Elixir gives you 1, 3, and 6 for free from the runtime. Items 2, 4, and 5 require a small amount of code — Alarm is 443 lines — because the primitives (GenServer, supervision, message passing) are already there.

In Python, you need Celery + Redis for (2), custom recovery logic for (4), Celery chains or Airflow for (5), and asyncio discipline for (6). In Go, everything is manual. In Node.js, you need Bull + Redis for (2), custom persistence for (4), and worker threads for (6).

The Alarm module is a small proof of a large point: in Elixir, building reliable scheduled orchestration is a module-level concern. In other languages, it is an infrastructure-level concern. That is the difference between spending a day on it and spending a quarter on it.

From Alarm to Orchestration Engine

Alarm today schedules one-shot actions: send a notification at 9am, trigger a scheduler step at 10:30pm. But the pattern it embodies — persistent scheduling, crash recovery, process-targeted message delivery, and action chaining — is the foundation of a full orchestration engine.

Consider what happens when you extend the pattern:

Recurring alarms. An alarm that, when fired, reschedules itself. A follow-up reminder that repeats every week until the contact responds. The module does not need to know about recurrence — the target process handles it by calling Alarm.set_timer again in its handle_cast.

Conditional chains. Alarm fires → target process evaluates a condition → schedules the next action or stops. A sales pipeline that moves contacts through stages automatically, with each stage scheduled as an alarm that checks whether the previous condition was met.

Multi-agent coordination. Agent A completes a task and schedules an alarm to notify Agent B in 30 minutes. Agent B receives the notification, performs its work, and schedules an alarm for Agent C. The orchestration happens through time-delayed message passing between supervised processes — no central coordinator needed.

Backpressure through scheduling.
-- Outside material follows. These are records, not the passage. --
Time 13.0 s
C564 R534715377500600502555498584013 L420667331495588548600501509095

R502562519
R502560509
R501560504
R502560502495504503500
Instead of executing all tasks immediately, schedule them with slight delays to prevent overwhelming downstream services. Rate-limit API calls by spacing alarms 5 seconds apart. The database acts as a natural queue.
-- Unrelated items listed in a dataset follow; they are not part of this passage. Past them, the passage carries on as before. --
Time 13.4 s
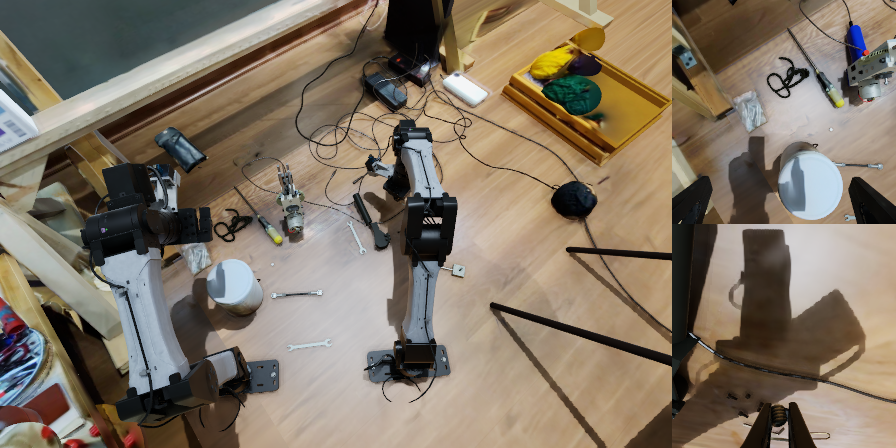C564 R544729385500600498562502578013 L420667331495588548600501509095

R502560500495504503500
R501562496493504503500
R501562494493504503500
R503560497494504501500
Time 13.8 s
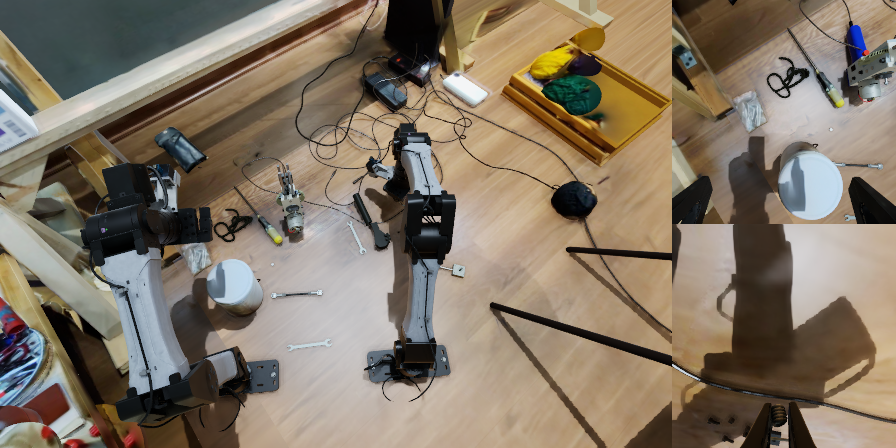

Each of these patterns is a small extension of what Alarm already does. No new infrastructure. No new dependencies. Just more entries in the SQLite table and more processes receiving messages.

The Honest Limitation

Elixir runs on a single BEAM node. For a single-server AI orchestrator — which is what most organizations actually need — this is ideal. But if you need to distribute work across multiple machines, the picture changes.

Go compiles to a single binary that deploys anywhere. Python has mature distributed task frameworks (Celery, Airflow, Prefect). The BEAM has distributed Erlang, which allows processes on different nodes to communicate transparently, but clustering BEAM nodes is operationally more complex than deploying Go binaries behind a load balancer.

For the use case we are building — a multi-user AI orchestrator running on a single server with per-user databases, access control, and 86+ MCP tools — Elixir’s single-node strengths are exactly right. The day we need multi-node distribution, we will deal with it then. Premature distribution is a worse engineering sin than premature optimization.

The Bottom Line

The Alarm module is 443 lines. It provides persistent, crash-recoverable, chainable task scheduling with natural language time parsing. It took a day to build. It has never lost a scheduled task.

The equivalent in Python is Celery plus Redis plus recovery configuration plus monitoring. In Go, it is a custom scheduler with manual persistence, manual recovery, manual supervision, and manual concurrency control. In TypeScript, it is Bull plus Redis or accept that restarts lose state.

Elixir does not make these other languages bad. They are excellent languages for many things. But for building an AI orchestrator — a system that manages concurrent agents, schedules future actions, recovers from failures, and chains complex workflows — the BEAM gives you so much for free that the comparison is not close.

The right tool for the right job. For orchestration, the right tool was built in 1986 for telephone switches. It just happens to be exactly what AI agents need forty years later.